В контексте вступления «русского романа» во французскую культуру, происходившего одновременно с формированием нового взгляда на Рембрандта, техника которого основана скорее на драматическом напряжении, рожденном из контраста светлых и темных тонов, нежели на четкости прорисованной линии, сравнение двух мастеров становится подспорьем для переоценки русских авторов и особенно Достоевского. Действительно, речь идет об эпохе, когда первые выставки и первые каталоги[536]
позволяют французской публике не только познакомиться с работами голландского художника, но и вернуть к жизни художественную парадигму, основанную на выразительности игры цвета в ущерб точности мазка и гармонии пропорций, — это парадигма прекрасно известна во Франции, поскольку в течение долгого времени ее воплощала пара Пуссен — Делакруа. Возрождая эту референционную модель, творчество Рембрандта освещает Достоевского новым светом и обнаруживает не столько примитивного рассказчика, сколько романиста, для которого характерна поэтика, конечно же жесткая и контрастная, но в высшей степени подходящая для эстетического канона à la française. Эвристический аспект сравнения, а также то обстоятельство, что оно выводило Достоевского за рамки экзотической варварской прозы, придавая ему статус универсального мастера, находят место в критической позиции А. Сюареса, одного из пионеров в проведении этой параллели: рассматривая обоих творцов наравне и в одном и том же плане, Сюарес хочет показать, что «Достоевский создал Россию […], которая, переставая быть казацкой, проявляет себя как сокровищница для будущего, как ресурс для рода человеческого»[537].Можно сказать, что параллель устанавливается сама собой, тем более что к ней обращаются именитые писатели, которые представляют ее, конечно, по-разному, но все как один движимы желанием признать творчество Достоевского в виде письма глубинной психологии и, таким образом, признать статус мастера за тем, кто среди своих соотечественников, входивших во французскую литературу в то же самое время, менее чем кто-либо соответствовал романным законам эпохи[538]

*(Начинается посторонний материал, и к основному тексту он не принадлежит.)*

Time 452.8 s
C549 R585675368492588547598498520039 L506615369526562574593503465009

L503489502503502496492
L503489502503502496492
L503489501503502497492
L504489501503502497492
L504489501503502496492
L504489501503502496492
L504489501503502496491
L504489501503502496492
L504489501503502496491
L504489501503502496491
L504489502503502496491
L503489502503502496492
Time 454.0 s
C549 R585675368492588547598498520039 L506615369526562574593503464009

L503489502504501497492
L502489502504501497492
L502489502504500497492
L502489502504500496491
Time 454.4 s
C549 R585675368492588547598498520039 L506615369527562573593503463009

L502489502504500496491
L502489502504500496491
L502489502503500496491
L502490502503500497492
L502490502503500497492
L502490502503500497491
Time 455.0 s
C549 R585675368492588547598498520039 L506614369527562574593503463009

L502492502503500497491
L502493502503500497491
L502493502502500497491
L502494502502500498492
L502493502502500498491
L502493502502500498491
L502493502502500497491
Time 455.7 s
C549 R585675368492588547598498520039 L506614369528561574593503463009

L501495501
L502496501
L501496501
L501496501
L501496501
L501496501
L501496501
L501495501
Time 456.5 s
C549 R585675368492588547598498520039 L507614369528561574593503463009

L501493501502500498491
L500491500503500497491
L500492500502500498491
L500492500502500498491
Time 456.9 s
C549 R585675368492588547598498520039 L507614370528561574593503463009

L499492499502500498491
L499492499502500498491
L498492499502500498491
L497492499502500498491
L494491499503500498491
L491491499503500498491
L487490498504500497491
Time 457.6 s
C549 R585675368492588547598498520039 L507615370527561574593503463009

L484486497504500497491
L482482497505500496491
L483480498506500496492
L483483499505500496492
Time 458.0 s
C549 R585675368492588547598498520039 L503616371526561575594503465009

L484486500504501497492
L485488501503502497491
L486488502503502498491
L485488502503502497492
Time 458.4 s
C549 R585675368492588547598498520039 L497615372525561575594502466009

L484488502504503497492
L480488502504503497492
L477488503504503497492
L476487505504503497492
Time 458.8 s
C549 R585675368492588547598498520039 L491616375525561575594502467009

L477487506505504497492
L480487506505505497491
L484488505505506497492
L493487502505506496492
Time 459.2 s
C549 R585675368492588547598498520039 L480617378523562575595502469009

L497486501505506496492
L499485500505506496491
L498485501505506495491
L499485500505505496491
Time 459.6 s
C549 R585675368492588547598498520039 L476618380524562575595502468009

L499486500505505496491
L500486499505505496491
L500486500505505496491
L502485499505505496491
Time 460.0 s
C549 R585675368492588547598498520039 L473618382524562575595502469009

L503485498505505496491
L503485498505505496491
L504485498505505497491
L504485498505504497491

. Не вдаваясь в детали, приведем лишь один пример. М. Пруст как нельзя более ревностно утверждает эту параллель в ставшем знаменитым пассаже из романа «Пленница»:Но он великий творец. Похоже, что мир, который он живописует, был создан под него. Все эти шуты, что возникают снова и снова, все эти Лебедевы, Карамазовы, Иволгины, Сергеевы, вся эта невероятная процессия представляет собой человечество более фантастическое, чем то, что населяет «Ночной дозор» Рембрандта. И очень может быть, что фантастическим оно является в том же смысле, то есть в силу освещения и одеяний, а в сущности остается вполне обычным. Во всяком случае, эта человечность исполнена глубинных и уникальных истин, принадлежащих исключительно Достоевскому[539]
.Мы видим парадокс, который заключается в том, чтобы осветить некий необычный и глубинный аспект авторского изображения мира, то, что ему собственно принадлежит, прибегнув для этого к сравнению, которое само остается приблизительным; но здесь цель в том, чтобы реабилитировать романиста посредством художника: подобно Достоевскому, неровный стиль, болезненные персонажи и истеричные сцены которого принесли ему славу художника-невротика, Рембрандта обвиняли в том, что он создавал гротескные и патологические фигуры, овеянные мраком их собственных душ и умов. Но Пруст подчеркивает, что навязчивый характер представления этих персонажей выражает стремление познать повседневность, чтобы превратить ее в место, где вдруг появляется нечто фантастическое, неожиданное, возникают невиданные черты реальности и психеи, каковые по этой причине кажутся нам сверхъестественными. Такое внезапное явление может произойти лишь в диалектике тени и света, присущей универсуму двух художников: тень заставляет взгляд направиться к мрачному универсуму низменных страстей и к потаенным уголкам общества и города; свет, который брызжет из этой тьмы, трансформирует хаотичный мир в пространство, где становится возможным откровение благодаря контрасту, в силу которого оно выступает на фоне того, что его окружает.